I cannot agree more. We can add to that the already mentioned fact that
inspection of OCL models won't happen very often. At least, for standalone
usage. However, there may be people (like me) who, for whatever reason,
need to analyze portions of OCL AST instances, and sometimes, even create
them from scratch, and in such cases text customization can help us avoid
getting lost while navigating ASTs. This may be (a little bit) more
usual if we consider support efforts for OCL language extensions, for which
I recall two particular cases, namely OMG's QVT and MOF2Text.
> For debugging the AST, I use Miguel's OCL ASTView plug-in. Have you seen
> it? It's included in the initial contribution of the MDT OCLTools
> component.
Cool! I see what you mean. This is even more verbose than an attempt to
come up with text more or less in tune with the expected concrete syntax.
In fact, it does not seem to be an attempt to mimic concrete syntax at
all, which does not limit its usefulness whatsoever!

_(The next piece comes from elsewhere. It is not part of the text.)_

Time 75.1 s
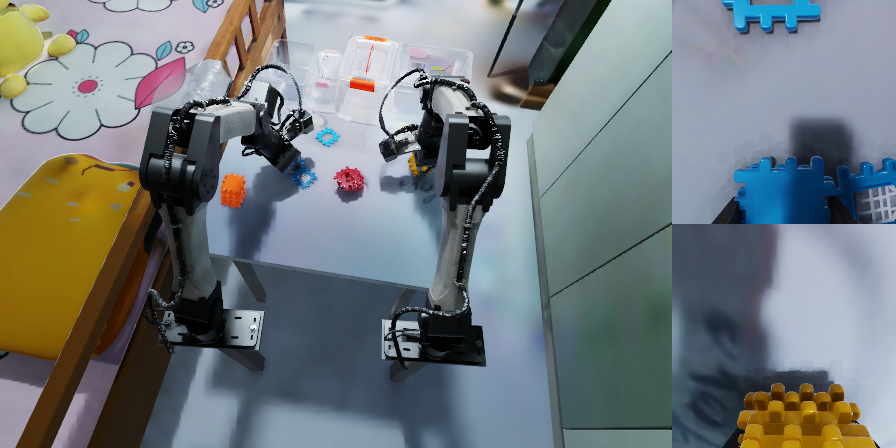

The problem I
have with that is that I also need text enhancements for languages
extending OCL, such as the QVT suite, and for practical purposes it is
more useful for me to redefine them in the Sample Ecore Model Editor.
My text customization might be seen as a double check you can make
upon assembled OCL models to assess their correctness or semantic
equivalence against source textual instances, which is one of the purposes
we use it for with QVT models obtained out of parsing execution.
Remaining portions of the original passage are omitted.